Elle est dénoncée comme une menace pour la liberté d'informer: la loi sur le secret des affaires, qui transpose dans le droit français une directive européenne sur la protection des savoir-faire et des informations commerciales, a été validée jeudi par la Conseil constitutionnel.
Les Sages étaient saisis par plus de 120 députés et sénateurs de gauche (PS, PCF, La France insoumise), auxquels s'étaient joints une cinquantaine d'associations, de syndicats et de sociétés de journalistes.
Les requérants dénonçaient "une atteinte grave, excessive et injustifiée à la liberté d'expression et de communication". Ils contestaient notamment "une définition trop étendue du secret des affaires, notamment au regard de la protection des salariés".
Après plusieurs semaines de vifs débat animés par la gauche, les médias et des associations, le Parlement avait définitivement adopté le 21 juin la proposition de loi LREM transposant une directive européenne par 248 voix pour et 95 contre, toutes de gauche.
La loi a pour objectif de "protéger les entreprises contre le pillage d'innovations, lutter contre la concurrence déloyale", avait expliqué à l'Assemblée la ministre de la Justice Nicole Belloubet.
Les opposants doutent de leur côté que le texte soit utile aux PME et craignent surtout qu'il ne soit détourné de son objet pour museler les journalistes et les lanceurs d'alerte.
Plus d'une centaine de rédactions, d'ONG, de journalistes et sociétés de journalistes, avaient appelé Emmanuel Macron à modifier "un outil de censure inédit".
Dans sa décision, le Conseil constitutionnel rappelle en préambule sa capacité limitée pour exercer son contrôle sur ce type de texte, l'article 88-1 de la Constitution posant la transposition des directives européennes dans le droit français comme "une exigence".

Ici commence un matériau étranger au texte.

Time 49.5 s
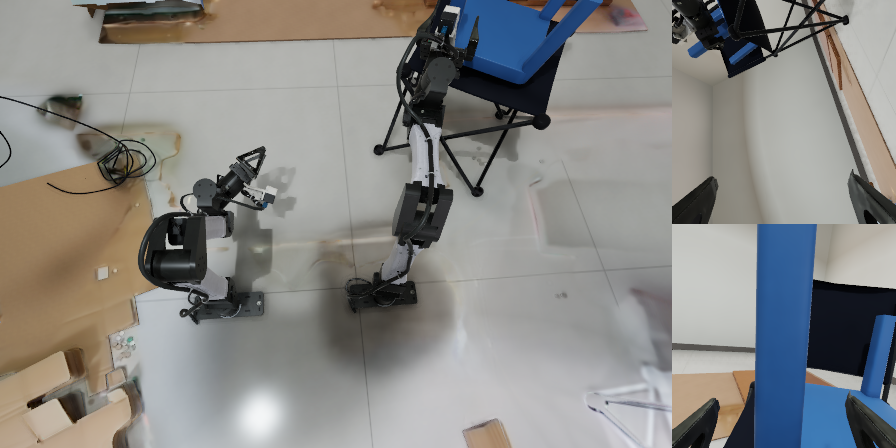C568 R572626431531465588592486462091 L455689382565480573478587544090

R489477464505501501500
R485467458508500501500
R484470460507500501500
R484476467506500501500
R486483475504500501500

Les Sages peuvent cependant vérifier que la directive n'entre pas en contradiction avec "une règle ou un principe inhérent à l'identité constitutionnelle de la France".

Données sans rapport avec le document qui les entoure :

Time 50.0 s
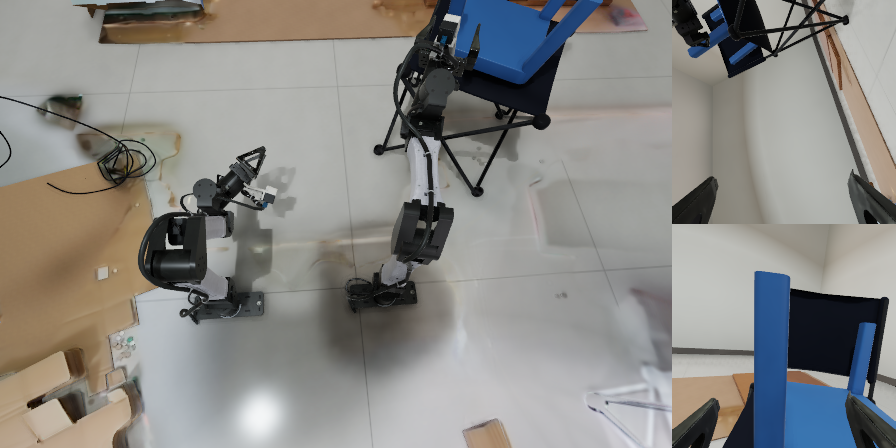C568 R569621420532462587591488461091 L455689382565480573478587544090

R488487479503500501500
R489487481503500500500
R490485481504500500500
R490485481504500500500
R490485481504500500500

Ils ont aussi la possibilité de déclarer non-conforme à la Constitution une disposition législative qu'ils jugeraient "manifestement incompatible avec la directive qu'elle a pour objet de transposer". Une hypothèse vite écartée, le texte français collant parfaitement à la directive européenne.
- "Droit d'alerte" -
Le Conseil a donc estimé qu'il ne lui appartenait pas de se prononcer sur le grief suivant lequel la directive transposée dans la loi méconnaîtrait la liberté d'expression et de communication. Une liberté protégée tant par la charte des droits fondamentaux de l'Union européenne que par la Déclaration des droits de l'Homme et du citoyen de 1789.
Toutefois, après avoir souligné que la directive confère aux Etats membres une marge d'appréciation, les Sages ont passé en revue les principales critiques portées sur le texte, notamment celles sur la liberté d'expression et de communication, pour mieux les écarter.
Ils ont notamment pointé à ce sujet l'existence d'une "exception à la protection du secret des affaires bénéficiant aux personnes physiques exerçant le droit d'alerte", mais aussi "à toute personne révélant, dans le but de protéger l'intérêt général et de bonne foi, une activité illégale, une faute ou un comportement répréhensible".
Sur la liberté d'entreprendre, ils ont estimé que les mesures de protection imposées aux entreprises pour revendiquer la protection du secret des affaires étaient "raisonnables" et pouvaient être appréciées en tenant compte des "circonstances", c'est-à-dire des moyens de l'entreprise.